String Animation

Sunday Puzzle: Find a Word With a ‘T’ Pronounced as ‘ZH’

Posted on

A tough one from listener Joe Becker, of Palo Alto, Calif. The “zh” sound can be spelled in many different ways in English — like the “s” in MEASURE; like the “g” in BEIGE; like the “z” in AZURE; like the “j” in MAHARAJAH; and like the “x” in LUXURY as some people pronounce it. The “zh” sound can also be spelled as a “t” in one instance. We know of only one common word this is true of, not counting its derivatives. What word is it?

Link to the challenge

Synopsis

Once again, a sweet easy one 😁. Easy because I happen to have the magic key to solving it: a phoneme dictionary! Carnegie Mellon University has released the CMU Pronunciation Dictionary. Because I have that dictionary, I solved it with just 49 lines of code. And most of those lines were infrastructure.

Definition

phoneme fō′nēm″ noun

  1. The smallest phonetic unit in a language that is capable of conveying a distinction in meaning, as the m of mat and the b of bat in English.

Their Dictionary is a File that Looks Like This

The image above represents a snapshot of the dictionary file showing how each word has its own list of phonemes.

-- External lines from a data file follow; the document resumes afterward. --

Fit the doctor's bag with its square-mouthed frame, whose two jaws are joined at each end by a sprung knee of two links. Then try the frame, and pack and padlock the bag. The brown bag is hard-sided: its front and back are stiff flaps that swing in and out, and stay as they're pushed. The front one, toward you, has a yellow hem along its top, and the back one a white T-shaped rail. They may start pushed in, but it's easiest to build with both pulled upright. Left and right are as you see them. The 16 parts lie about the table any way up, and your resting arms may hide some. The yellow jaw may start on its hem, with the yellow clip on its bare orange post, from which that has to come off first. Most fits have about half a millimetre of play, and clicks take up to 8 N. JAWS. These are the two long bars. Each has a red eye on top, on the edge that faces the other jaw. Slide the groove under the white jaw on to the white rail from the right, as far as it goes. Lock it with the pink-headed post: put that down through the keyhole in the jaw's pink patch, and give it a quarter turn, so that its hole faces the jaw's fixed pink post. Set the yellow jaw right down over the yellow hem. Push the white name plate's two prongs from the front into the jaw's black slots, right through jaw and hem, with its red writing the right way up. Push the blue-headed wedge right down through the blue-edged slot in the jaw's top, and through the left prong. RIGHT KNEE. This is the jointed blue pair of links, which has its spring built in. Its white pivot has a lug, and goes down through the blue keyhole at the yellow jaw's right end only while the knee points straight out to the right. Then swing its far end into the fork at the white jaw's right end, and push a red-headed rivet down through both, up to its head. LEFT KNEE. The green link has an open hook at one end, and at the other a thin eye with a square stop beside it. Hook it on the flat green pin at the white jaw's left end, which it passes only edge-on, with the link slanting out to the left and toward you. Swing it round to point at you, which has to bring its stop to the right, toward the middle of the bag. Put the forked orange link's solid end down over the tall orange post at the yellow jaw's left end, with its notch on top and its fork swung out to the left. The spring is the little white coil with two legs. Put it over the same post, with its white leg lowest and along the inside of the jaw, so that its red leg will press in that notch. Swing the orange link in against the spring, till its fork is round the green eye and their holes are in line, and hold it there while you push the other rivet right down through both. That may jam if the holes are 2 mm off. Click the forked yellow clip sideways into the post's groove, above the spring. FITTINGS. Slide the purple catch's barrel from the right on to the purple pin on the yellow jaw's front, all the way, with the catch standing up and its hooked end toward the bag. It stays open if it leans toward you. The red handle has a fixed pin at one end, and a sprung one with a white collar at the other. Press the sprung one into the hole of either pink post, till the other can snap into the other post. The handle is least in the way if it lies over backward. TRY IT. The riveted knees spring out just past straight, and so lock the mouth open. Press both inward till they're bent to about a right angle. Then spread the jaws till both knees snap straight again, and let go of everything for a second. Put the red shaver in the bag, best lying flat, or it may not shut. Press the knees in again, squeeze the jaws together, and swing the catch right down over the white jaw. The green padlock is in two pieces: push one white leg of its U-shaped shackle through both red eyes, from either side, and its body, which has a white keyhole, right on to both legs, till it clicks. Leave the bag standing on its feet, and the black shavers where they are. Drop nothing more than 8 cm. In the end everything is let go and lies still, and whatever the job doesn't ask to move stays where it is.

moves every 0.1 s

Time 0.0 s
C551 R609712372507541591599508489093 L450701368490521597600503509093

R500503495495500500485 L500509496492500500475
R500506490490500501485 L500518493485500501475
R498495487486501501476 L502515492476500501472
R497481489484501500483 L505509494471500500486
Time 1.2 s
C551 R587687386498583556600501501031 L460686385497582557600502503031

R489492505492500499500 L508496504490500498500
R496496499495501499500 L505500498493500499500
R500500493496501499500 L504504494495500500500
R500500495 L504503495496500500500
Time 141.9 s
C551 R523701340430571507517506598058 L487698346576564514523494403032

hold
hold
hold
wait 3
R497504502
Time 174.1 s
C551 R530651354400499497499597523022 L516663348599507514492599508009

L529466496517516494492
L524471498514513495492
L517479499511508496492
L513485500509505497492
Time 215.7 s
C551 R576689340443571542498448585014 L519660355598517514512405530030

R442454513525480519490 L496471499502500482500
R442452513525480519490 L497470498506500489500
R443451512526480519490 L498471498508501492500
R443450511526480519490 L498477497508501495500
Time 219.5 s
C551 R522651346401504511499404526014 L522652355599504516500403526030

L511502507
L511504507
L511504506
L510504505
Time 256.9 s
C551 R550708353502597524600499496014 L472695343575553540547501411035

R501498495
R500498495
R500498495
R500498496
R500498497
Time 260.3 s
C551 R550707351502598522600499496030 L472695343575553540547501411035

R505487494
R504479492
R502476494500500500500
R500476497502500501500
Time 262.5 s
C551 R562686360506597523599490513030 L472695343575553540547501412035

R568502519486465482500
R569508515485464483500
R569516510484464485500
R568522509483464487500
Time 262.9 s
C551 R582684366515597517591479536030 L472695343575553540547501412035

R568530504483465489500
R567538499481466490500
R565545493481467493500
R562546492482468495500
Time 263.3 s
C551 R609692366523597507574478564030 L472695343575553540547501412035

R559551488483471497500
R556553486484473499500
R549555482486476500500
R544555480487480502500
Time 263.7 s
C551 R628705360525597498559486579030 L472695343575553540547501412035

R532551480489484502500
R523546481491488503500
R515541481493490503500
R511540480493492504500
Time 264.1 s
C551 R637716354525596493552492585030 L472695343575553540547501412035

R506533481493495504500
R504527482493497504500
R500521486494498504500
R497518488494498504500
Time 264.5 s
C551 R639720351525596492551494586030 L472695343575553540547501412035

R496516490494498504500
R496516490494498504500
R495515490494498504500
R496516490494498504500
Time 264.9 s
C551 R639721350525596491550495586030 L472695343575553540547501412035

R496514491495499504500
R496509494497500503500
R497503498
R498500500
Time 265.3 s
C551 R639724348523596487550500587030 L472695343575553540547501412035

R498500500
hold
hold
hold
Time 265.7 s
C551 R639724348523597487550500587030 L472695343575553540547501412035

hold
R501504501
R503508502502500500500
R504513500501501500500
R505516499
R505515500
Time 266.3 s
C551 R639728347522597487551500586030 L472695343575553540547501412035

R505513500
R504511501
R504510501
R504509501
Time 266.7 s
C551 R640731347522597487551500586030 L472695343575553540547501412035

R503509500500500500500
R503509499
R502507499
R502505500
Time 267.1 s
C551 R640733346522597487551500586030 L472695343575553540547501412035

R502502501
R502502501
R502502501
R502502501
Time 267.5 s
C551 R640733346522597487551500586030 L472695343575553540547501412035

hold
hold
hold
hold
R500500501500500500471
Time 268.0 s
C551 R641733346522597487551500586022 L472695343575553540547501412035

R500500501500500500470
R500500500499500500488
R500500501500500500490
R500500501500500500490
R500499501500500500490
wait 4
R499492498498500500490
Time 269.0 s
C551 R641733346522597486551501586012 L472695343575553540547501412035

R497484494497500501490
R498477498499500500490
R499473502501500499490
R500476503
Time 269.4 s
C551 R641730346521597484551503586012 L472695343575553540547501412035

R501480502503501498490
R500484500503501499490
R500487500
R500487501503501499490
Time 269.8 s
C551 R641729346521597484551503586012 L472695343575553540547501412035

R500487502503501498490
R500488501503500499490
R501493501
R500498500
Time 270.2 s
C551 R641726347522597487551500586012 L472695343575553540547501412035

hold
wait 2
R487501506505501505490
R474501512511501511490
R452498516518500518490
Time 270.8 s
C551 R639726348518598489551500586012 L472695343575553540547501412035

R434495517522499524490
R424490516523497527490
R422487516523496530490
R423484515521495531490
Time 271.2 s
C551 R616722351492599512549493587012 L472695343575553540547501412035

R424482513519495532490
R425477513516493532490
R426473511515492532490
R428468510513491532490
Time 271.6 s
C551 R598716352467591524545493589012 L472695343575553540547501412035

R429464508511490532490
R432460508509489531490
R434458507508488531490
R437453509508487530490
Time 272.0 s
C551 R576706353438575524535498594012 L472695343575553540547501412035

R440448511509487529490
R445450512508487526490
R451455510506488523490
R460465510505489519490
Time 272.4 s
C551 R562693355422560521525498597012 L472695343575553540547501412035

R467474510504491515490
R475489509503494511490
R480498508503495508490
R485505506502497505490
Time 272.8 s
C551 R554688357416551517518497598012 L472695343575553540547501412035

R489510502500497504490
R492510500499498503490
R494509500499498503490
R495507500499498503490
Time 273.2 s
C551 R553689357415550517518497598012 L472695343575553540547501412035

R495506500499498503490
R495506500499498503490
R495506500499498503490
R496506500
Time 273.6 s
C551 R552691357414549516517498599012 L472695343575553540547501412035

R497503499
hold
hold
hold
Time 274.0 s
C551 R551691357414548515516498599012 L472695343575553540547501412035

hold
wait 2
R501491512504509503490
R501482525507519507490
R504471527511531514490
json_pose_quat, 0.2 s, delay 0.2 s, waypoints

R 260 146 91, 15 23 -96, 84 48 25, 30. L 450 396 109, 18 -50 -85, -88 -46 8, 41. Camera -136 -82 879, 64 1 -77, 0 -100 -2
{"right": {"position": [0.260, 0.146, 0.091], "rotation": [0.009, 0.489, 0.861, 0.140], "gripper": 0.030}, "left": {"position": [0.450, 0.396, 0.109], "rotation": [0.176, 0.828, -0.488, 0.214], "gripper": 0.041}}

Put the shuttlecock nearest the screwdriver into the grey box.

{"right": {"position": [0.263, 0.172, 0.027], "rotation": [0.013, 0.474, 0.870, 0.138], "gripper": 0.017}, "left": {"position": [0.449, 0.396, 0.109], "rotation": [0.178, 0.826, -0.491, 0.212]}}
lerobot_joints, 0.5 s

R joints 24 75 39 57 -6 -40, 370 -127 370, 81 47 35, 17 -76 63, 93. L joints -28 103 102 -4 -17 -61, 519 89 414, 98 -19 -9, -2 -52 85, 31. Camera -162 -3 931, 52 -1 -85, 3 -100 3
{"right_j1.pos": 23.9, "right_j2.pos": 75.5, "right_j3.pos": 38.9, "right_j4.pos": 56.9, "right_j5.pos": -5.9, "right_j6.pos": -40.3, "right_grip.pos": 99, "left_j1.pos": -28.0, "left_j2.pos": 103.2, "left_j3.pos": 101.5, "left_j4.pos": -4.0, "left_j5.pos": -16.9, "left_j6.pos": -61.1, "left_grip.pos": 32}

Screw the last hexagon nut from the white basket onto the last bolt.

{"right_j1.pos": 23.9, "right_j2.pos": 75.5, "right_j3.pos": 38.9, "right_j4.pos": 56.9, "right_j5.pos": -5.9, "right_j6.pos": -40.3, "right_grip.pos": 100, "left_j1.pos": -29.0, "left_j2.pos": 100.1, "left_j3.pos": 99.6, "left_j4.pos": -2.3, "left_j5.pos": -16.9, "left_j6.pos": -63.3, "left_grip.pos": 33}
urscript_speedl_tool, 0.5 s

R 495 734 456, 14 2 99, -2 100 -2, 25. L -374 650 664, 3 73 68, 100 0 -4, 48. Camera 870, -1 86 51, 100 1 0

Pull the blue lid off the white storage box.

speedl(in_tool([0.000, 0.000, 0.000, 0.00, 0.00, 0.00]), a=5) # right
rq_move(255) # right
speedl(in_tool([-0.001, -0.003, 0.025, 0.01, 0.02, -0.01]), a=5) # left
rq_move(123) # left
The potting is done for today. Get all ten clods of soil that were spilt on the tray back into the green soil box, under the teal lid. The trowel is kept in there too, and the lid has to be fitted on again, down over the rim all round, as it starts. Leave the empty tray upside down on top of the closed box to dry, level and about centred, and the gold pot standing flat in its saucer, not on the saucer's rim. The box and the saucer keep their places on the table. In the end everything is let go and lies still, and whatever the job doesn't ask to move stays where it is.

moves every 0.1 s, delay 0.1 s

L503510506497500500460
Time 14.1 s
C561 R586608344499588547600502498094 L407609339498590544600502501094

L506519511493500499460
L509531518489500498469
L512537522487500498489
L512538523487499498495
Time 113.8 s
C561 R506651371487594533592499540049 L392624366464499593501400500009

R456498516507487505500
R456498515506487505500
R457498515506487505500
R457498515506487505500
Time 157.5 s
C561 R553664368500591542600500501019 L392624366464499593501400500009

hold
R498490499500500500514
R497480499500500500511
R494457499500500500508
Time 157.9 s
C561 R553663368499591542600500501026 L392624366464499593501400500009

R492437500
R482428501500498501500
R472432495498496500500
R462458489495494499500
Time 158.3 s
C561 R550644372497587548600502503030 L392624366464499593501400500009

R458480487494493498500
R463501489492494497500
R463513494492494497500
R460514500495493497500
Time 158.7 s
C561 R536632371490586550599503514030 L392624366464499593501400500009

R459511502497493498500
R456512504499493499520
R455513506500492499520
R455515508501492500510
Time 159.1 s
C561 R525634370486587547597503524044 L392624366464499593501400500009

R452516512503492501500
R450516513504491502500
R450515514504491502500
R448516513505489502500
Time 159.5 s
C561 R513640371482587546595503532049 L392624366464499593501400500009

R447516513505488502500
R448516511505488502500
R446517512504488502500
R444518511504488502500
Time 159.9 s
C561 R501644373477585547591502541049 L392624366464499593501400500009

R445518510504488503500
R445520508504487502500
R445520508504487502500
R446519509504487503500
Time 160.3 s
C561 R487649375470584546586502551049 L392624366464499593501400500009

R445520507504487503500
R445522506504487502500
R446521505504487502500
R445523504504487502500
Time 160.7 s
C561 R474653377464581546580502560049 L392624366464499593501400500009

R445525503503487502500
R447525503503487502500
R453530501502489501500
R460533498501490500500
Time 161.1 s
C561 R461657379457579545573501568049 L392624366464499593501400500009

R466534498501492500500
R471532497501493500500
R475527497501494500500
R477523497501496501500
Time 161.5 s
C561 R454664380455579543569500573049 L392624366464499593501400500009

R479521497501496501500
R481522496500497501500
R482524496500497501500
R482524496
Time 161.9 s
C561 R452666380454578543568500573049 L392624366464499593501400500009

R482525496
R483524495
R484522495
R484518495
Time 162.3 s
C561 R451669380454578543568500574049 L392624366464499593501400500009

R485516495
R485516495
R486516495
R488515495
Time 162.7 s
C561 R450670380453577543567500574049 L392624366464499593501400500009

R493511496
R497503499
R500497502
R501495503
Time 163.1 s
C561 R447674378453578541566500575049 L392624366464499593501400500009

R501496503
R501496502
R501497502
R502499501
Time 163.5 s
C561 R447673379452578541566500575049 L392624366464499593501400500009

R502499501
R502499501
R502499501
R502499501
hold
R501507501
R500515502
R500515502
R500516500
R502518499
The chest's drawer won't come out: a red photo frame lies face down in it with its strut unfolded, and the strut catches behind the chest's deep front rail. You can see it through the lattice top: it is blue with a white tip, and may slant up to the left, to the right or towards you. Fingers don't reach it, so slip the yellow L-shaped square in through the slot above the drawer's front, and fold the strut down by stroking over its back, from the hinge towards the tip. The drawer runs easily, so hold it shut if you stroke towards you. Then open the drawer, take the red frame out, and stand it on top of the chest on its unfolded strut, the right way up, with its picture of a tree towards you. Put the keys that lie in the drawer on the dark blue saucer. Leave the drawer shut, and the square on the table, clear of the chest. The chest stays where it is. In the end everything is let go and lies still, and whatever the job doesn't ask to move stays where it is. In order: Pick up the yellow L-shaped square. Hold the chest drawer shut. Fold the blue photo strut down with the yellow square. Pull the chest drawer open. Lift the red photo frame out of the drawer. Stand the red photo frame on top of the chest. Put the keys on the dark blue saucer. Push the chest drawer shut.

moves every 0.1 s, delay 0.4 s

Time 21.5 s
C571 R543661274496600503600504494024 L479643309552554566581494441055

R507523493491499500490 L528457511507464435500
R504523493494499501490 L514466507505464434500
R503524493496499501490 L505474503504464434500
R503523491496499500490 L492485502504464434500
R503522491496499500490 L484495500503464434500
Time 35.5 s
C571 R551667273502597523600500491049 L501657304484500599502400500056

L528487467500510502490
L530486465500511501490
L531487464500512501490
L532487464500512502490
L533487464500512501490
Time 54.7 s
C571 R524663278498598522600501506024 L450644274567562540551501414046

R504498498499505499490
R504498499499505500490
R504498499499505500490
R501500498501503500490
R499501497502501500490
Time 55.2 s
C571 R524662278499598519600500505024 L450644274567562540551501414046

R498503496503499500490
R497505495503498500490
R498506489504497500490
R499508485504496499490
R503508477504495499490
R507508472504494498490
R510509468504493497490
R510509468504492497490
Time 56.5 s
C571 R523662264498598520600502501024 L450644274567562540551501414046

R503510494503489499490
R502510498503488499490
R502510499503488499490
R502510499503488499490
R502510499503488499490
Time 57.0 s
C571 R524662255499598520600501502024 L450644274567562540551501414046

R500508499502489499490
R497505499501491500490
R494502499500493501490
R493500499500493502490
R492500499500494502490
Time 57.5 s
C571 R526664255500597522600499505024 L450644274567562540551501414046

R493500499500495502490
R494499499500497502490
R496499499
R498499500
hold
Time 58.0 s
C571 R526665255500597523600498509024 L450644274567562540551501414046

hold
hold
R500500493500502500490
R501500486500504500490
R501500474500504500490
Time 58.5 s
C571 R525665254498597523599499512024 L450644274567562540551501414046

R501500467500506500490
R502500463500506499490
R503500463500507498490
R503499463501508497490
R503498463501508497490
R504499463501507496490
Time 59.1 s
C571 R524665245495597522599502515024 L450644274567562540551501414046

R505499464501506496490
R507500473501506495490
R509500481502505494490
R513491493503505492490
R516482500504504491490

To solve the puzzle, we simply read this file and seek a word having a ‘ZH’ phoneme in the same position as a ‘T’ in the original word. Sounds simple? It basically is.

But there was a tricky part that I could only avoid because I got lucky. I’ll discuss it below!

While examining my code below, see if you can spot the assumption my code makes before I explain it.

I elected to use WPF (Windows Presentation Framework, a type of .NET solution) as the environment to solve the puzzle. Rationale: I need to process a file, so web solutions are out. WPF looks nice and .NET has a powerful set of string manipulation functions that I already know.

Screen shot showing my solution

Techniques Used

Video Explaining the Code

Sometimes it’s more fun to watch a video than to read through code, so this time I made a video explaining it, here’s a link! It’s just 13 minutes long, and by watching, you may learn a couple tricks you can use in the debugger.

Here’s the Code!

Since the algorithm is so simple, I will just list my code. Note that numbered comments in the code correspond to explanations listed below.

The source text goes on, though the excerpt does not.